Grades Delayed

Unfortunately, my submission of your grades will be delayed. I had hoped to submit them yesterday, but I didn’t finish. I am hoping to submit them by noon or early afternoon today. As you may know, I have had a ten-day dispute with the university that has led to my resignation as of today (strictly speaking as of 9 am, but I suppose delayed now by a few hours). I also had computer problems yesterday, and have suffered a number of bereavements in rapid succession. So those things have slowed me down, but the grades will get done today. It will be literally the last thing I do at Felician.

I don’t know if the grades will be visible later today or on Monday. But don’t be alarmed by the delay. They’re coming.

4 thoughts on “Grades Delayed

  1. Sooooooo sorry to hear this. You were an amazing professor that knew how to keep a class entertained AND educated at the same time. I even registered for one of your classes next semester. Sad to see Felician suffering a great loss. Thanks for an intriguing and mind-opening semester! Wish you the best of luck.

    Liked by 1 person

  2. This is such sad news. I’m really sorry to hear this Dr. Khawaja. You were one of the very few best professors we had at Felician. You’ll be terribly missed. I’m not saying that lightly at all. I hope for the best for you and your future career.

    I don’t know what happened with you and the university but they severely screwed up by losing you.

    Liked by 1 person

    • Thank you very much. This is a very secret confession that I’ll make only to you: I actually enjoyed teaching very much. You’d have to, to teach the 8:15 slot for something like twelve years in a row.

      As for what happened, don’t expect a straight answer from Felician’s administration. Non-answers are the only ones they know how to give. And with the veiled threat of litigation pointed at me–the most pompous party to the dispute has threatened a defamation lawsuit–they probably feel confident that the truth won’t come out on my end, either. But they’re wrong. I’ll choose the place, time, and manner, but the truth will come out.

      When you listen to the leaders of that university preaching to you about this or that ideal that they claim to hold dear, just apply to them the lessons I’ve taught you in the classes you’ve had with me: critical thought, ethical reasoning, research, common sense, maybe a bit of math. Ask yourself how well they stand up to scrutiny–whether their claims add up or fall apart. Can they reason in a straight line? Can they speak in a straightforward way? Can they be real and honest with you, or is everything always some act that they’re dialing in from somewhere? Do they go silent when you need them to say something? Will they not shut the fuck up when you want them to listen?

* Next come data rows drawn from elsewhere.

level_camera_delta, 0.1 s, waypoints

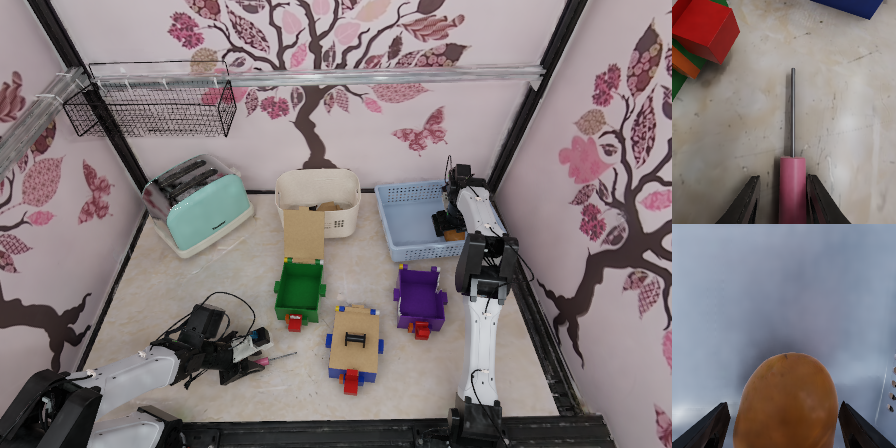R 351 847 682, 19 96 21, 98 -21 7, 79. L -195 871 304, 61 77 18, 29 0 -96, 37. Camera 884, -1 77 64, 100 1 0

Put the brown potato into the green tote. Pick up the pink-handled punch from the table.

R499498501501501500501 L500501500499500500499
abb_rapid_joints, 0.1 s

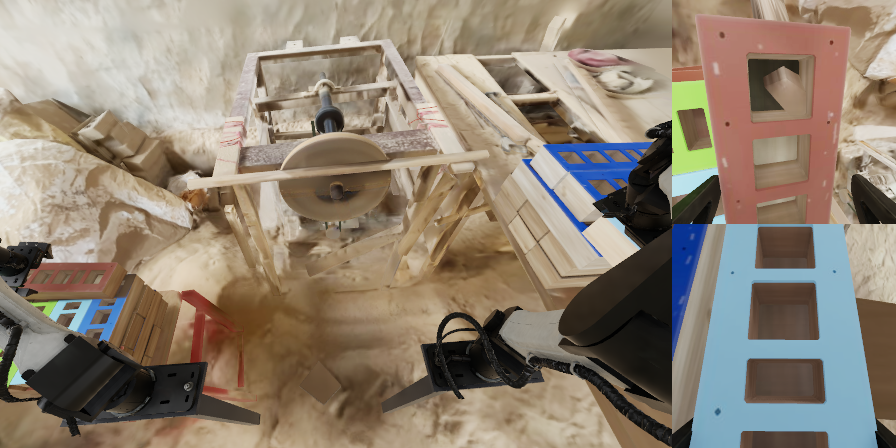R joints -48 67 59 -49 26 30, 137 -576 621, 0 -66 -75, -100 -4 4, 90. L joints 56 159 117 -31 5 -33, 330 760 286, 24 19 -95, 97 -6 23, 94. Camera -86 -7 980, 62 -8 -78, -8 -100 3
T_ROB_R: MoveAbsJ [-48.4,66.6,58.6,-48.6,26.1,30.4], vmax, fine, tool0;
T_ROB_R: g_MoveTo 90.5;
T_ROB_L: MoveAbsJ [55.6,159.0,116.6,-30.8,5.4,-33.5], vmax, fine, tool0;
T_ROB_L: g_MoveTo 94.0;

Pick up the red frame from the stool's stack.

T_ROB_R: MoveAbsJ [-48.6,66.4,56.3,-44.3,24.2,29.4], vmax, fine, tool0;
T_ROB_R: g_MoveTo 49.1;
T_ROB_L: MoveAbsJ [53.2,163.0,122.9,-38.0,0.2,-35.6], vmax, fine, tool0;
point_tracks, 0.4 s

      That’s a sample of the questions to ask. Come up with some questions of your own. There’s a world of answers out there. You’d be amazed at what they are.

      I left Felician after a ten-day standoff with its administration. They were doing something wrong–really wrong–and I gave them an ultimatum: either change course, or else I’ll walk off the job. They didn’t change course. They doubled down. So I did your grades, which is something I owed you, and I walked.

      Maybe they thought I was bluffing. Maybe they think I still am. Maybe they thought they could intimidate or entice me back. I don’t know, and I don’t care. The fact is, I had no job waiting for me, no safety net. I have no income now, no health insurance, etc. Not a fun place to be, but I don’t regret it. It was a clear-cut decision for me.

      They’re the ones who have something to figure out. What exactly have they accomplished? And why? In a way, walking off the job was the greatest class I ever taught. It poses this question: Why would a 51 year old professor just decide, suddenly, to throw away a $60,000 salary and a nice benefit package (health, dental, retirement, life insurance), throw them at his fucking employers, and walk off the job without a plan or a destination in mind except to get away? Why would someone leave a safe job on Zoom in the middle of a pandemic, and run the risk of exposing himself to COVID, if he could easily have stayed at that safe job without creating so much trouble for himself? Was he just crazy? Or were things so fucked up that he had no other choice?